We will calculate the proportion of systematic reviews, reporting at least one absolute estimate of effect for the most patient-important outcome, for any outcome within the comparison of interest, or for any comparison and any dichotomous outcome excluding the comparison of interest. We will conduct two multivariable logistic regression analyses to examine the association between pre-specified study characteristics and, first, the reporting of an absolute estimate of effect for the most patient-important outcome and, second, the reporting of an absolute estimate of effect for any outcome within the comparison of interest.
We will also calculate the proportion of systematic reviews that report the method they used to calculate the absolute estimate. We will calculate the proportion of systematic reviews that discuss whether risk differences may vary across populations anywhere in the article. We will conduct two separate multivariable logistic regression analyses to examine the association with the pre-specified study characteristics and respectively these two features of risk difference calculation and interpretation.
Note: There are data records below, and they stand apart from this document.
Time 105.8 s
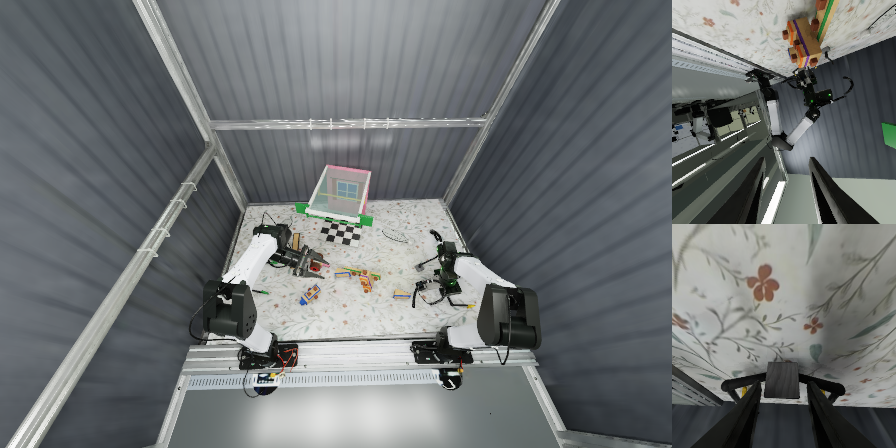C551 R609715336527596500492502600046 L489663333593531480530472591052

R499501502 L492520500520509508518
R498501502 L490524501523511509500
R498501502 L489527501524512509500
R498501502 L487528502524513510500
In addition, we will calculate the proportion of systematic reviews that use, for the comparison of interest, relative measures for benefit outcomes and absolute measures for harm (‘mismatched framing’ henceforth). Treating the reporting of results with mismatched framing as the dependent variable, we will conduct multivariable logistic regression analyses to examine its association with the pre-specified study characteristics.
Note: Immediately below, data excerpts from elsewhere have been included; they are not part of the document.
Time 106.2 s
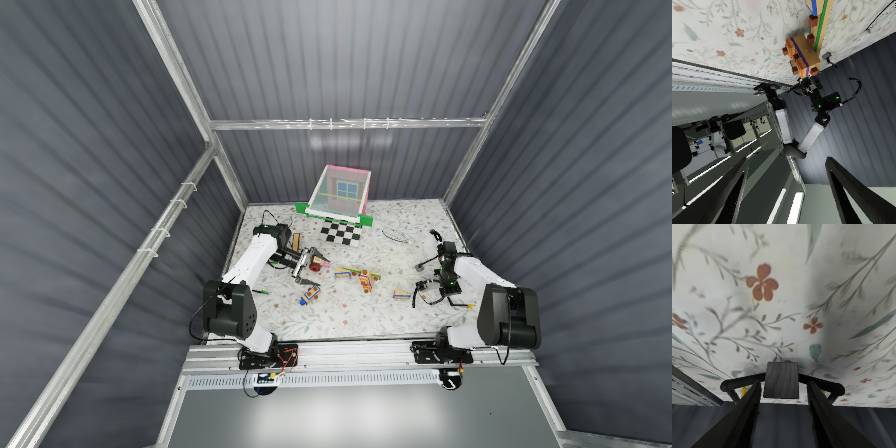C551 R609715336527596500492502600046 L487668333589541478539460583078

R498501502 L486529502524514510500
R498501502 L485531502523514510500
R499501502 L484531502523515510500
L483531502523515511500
Our pre-specified study characteristics for the regression analyses are listed and ranked by importance. If there are sufficient events, we will include them all. Otherwise, we will include as many as possible according to our ten events-per-category rule (see section on sample size). The first two factors to be examined will be type of systematic review (Cochrane vs. not Cochrane) and use of GRADE. However if, as we will explain, there is excessive confounding, we will not include GRADE in the regression:
We hypothesize that systematic reviews are more likely to report absolute effects or report them appropriately if they: (i) are Cochrane reviews, (ii) use GRADE, (iii) are of better quality, (iv) achieve statistical significance for the most patient-important outcome, (v) do not receive funding from for-profit organizations or their authors have financial conflicts of interest, (vi) evaluate pharmacological interventions, (vii) are published in a high-impact journal (Journal of American Medical Association, New England Journal of Medicine, The Lancet, British Medical Journal, Annals of Internal Medicine and Public Library of Science Medicine).
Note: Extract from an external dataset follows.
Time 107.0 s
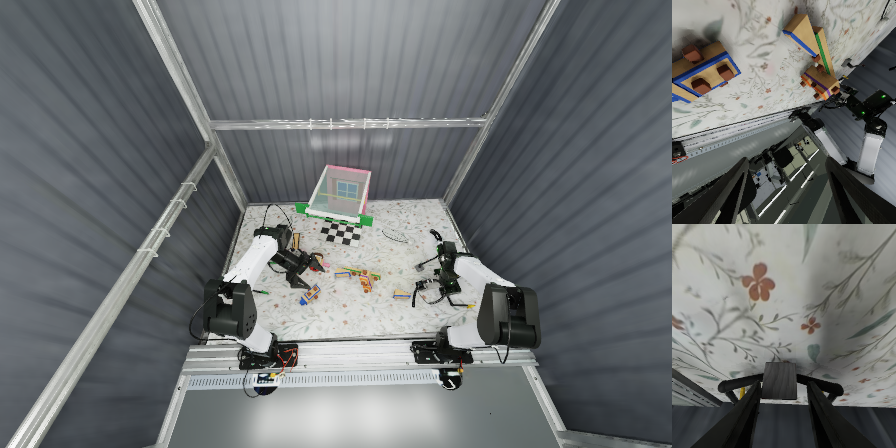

Before the regressions, we will look at the proportion of Cochrane and not-Cochrane systematic reviews that include a GRADE approach. We suspect that GRADE might be reported seldom in non-Cochrane systematic reviews and relatively frequently in Cochrane systematic reviews. If this is the case, there will be excessive confounding between use of GRADE and Cochrane reviews and it will be inappropriate to include them in the same regression.
If this proves to be the case, we will use the following analytical approach. We will compare Cochrane systematic reviews with and without GRADE. If there is a significant difference, we will then compare Cochrane with GRADE vs. non-Cochrane and Cochrane without GRADE vs. non-Cochrane. The results of these analyses will determine whether we include Cochrane or GRADE or both in the complete regression.